"""Database connection manager for JVLink databases"""
import logging
import os
from typing import Any, Optional
import warnings
import pandas as pd
logger = logging.getLogger(__name__)
# Suppress pandas DuckDB connection warning
warnings.filterwarnings('ignore', message='pandas only supports SQLAlchemy')
class DatabaseConnection:
"""JVLinkデータベースへの接続を管理するクラス
SQLite, DuckDB, PostgreSQLの3種類のデータベースに対応
"""
def __init__(self):
self.db_type = os.getenv("DB_TYPE", "sqlite").lower()
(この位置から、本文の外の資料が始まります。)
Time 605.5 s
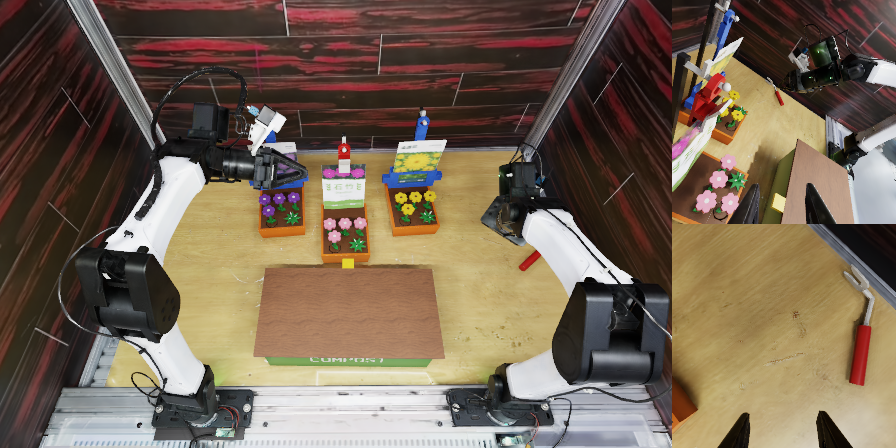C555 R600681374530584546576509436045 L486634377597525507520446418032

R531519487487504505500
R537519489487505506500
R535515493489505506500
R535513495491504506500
self.db_path = os.getenv("DB_PATH")
self.db_connection_string = os.getenv("DB_CONNECTION_STRING")
self.connection = None
def connect(self) -> Any:
"""データベースに接続"""
if self.connection is not None:
return self.connection
logger.info(f"Connecting to {self.db_type} database...")
if self.db_type == "sqlite":
return self._connect_sqlite()
elif self.db_type == "duckdb":
return self._connect_duckdb()
elif self.db_type == "postgresql":
return self._connect_postgresql()
else:
raise ValueError(f"Unsupported database type: {self.db_type}. Supported: sqlite, duckdb, postgresql")
def _connect_sqlite(self):
"""SQLiteに接続"""
import sqlite3
if not self.db_path:
raise ValueError("DB_PATH environment variable not set for SQLite")
self.connection = sqlite3.connect(f"file:{self.db_path}?mode=ro", uri=True)
return self.connection
def _connect_duckdb(self):
"""DuckDBに接続"""
import duckdb
if not self.db_path:
raise ValueError("DB_PATH environment variable not set for DuckDB")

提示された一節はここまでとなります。